If, by the hour mark, England are again shuffling the ball in front of a packed defence with little penetration, the equation has to change. That’s the moment for positive substitutions, not another ten minutes of sterile dominance. Managers live and die by those calls. Get them right and you’re hailed as a genius. Get them wrong and a game you were controlling can flip in an instant, especially when you’ve committed bodies forward and left space behind.

And this is not a night to be loose in transition. DR Congo carry far more threat on the break than Panama. They’ve earned their place on this stage and they have the weapons to punish England if the shape unravels.

What England cannot do is play with the handbrake on. The passes between the lines, the brave balls into tight areas – those have to be played, even if some go astray. Attacking against a low block is an exercise in persistence. You probe, you fail, you go again. You keep knocking until something gives.

This will almost certainly be another game where England see most of the ball. That demands variety. Not just intricate moves around the box but shots from distance, efforts that force blocks, spills, deflections. A goal from 20, 25 yards would change the entire mood and drag Congo’s defenders out of their comfort zone.

The approach has to be different to long spells against Ghana and Panama. Not just tactically, but mentally. This is knockout football. Lose and you’re on the next plane home.

Pulling on an England shirt always brings weight. In a World Cup knockout, in a tie that “on paper” you’re supposed to win, that weight doubles. The scars of Iceland in 2016 still sit close to the surface for anyone who lived it. That was another game England were “meant” to win. They didn’t. Complacency and lapses of concentration at this level are punished without mercy.

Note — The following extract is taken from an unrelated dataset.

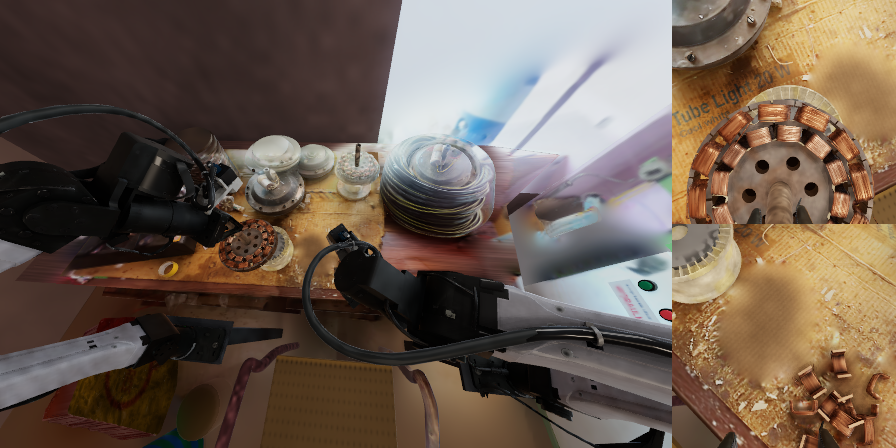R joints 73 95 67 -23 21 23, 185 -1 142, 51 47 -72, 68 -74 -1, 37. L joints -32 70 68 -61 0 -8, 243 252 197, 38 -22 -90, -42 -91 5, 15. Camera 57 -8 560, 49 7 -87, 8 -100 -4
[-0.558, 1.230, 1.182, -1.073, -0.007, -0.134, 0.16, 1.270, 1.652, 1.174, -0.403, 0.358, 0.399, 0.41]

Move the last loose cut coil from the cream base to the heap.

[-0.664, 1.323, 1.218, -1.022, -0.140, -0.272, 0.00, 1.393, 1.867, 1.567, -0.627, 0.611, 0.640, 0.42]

So the mindset has to be ruthless. Full focus, no assumptions.

DR Congo arrive with more than just underdog spirit. Their AFCON run underlined that. There is genuine quality in this squad, including a core with Premier League experience. Yoane Wissa stands out in the forward line – a relentless worker who never lets centre-backs rest, always darting, always probing. He may not have exploded at Newcastle yet in the way he would have wanted, but this World Cup has lit a spark. Congo lean on him heavily in the final third.

Behind him, Axel Tuanzebe has quietly become a central pillar. Those who watched him closely at Burnley know the level. His recovery pace bails out danger, allowing the team to squeeze higher and defend on the front foot. He’s deceptive – he doesn’t always look electric over the first stride, but he eats up ground, strong in the duel and calm when the space opens up.

Tuanzebe’s journey has not been smooth. Injuries have stalled momentum, forced him into the gym, into rehab, into lonely work away from the lights. The way he’s handled that – the professionalism, the preparation, the leadership once he steps onto the pitch – says as much about him as any tackle or interception. He organises, he talks, he drags the line with him. That presence at the back will be vital against England’s movement.

You don’t come through Manchester United’s academy, break into the first team and survive at that level if you’re anything less than top class. Tuanzebe did that, climbed to the peak of one of the hardest ladders in the game. He listens, he learns, he adapts. He can slot in at centre-back or right-back with equal comfort, which gives Congo options.

But on that right side there is another formidable figure: Aaron Wan-Bissaka. For years in English dressing rooms he’s been known as “Go-Go Gadget” – you think you’ve skipped past him, then one of those telescopic legs appears from nowhere, nicking the ball away with immaculate timing. One-v-one, he is as tough as they come. He takes pride in it, just as the best defenders do, relishing the chance to shut down elite attackers.

If Marcus Rashford starts, he’ll know exactly what’s coming. Countless training-ground duels at Manchester United have written that script: Rashford’s pace and trickery against Wan-Bissaka’s telescopic tackles. On this stage, that battle could be decisive down England’s left.

So the scene is set. England, with their superior depth and expectation, against a DR Congo side laced with Premier League steel and belief. It should be an England win. It rarely is that simple.